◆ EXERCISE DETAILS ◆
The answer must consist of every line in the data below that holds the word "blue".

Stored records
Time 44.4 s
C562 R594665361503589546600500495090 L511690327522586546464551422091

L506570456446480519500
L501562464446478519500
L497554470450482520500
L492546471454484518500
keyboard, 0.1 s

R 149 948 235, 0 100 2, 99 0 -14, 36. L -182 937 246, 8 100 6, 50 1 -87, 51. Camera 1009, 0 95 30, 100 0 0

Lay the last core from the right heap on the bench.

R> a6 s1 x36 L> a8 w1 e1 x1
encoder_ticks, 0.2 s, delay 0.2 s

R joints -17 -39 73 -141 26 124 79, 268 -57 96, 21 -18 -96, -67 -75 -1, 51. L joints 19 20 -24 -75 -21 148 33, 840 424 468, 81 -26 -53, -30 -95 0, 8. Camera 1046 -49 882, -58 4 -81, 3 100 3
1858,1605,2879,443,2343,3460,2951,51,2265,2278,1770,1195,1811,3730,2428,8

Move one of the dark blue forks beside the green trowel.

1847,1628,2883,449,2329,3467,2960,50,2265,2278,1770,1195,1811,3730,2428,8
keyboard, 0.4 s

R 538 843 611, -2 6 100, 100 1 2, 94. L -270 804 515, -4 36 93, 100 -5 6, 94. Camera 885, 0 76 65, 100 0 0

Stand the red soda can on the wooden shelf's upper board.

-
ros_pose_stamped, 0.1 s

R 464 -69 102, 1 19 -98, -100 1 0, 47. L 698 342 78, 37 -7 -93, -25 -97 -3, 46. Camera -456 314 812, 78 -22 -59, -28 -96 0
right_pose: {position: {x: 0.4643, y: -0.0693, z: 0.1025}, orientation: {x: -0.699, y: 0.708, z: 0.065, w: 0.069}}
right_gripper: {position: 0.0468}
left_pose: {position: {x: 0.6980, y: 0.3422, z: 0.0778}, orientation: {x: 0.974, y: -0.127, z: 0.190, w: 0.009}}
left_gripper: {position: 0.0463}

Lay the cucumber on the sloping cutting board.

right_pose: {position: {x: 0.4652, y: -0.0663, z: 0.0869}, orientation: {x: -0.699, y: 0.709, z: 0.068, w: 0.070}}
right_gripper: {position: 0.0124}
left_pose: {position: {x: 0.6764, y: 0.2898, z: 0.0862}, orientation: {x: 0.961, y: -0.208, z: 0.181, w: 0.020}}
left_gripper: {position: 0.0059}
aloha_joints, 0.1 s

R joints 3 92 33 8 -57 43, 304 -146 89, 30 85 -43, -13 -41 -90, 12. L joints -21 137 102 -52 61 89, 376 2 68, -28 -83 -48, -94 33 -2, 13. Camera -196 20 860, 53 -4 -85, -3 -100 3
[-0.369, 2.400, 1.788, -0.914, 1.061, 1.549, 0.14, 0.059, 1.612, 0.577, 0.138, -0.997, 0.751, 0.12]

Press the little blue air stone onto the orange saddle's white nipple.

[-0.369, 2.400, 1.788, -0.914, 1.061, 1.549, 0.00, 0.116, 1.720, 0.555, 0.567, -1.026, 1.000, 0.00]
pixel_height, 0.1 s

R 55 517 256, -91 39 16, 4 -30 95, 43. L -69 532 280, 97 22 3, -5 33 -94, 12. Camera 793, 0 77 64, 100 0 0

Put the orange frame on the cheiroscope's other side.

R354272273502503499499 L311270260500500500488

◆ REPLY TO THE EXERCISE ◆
Move one of the dark blue forks beside the green trowel.
Press the little blue air stone onto the orange saddle's white nipple.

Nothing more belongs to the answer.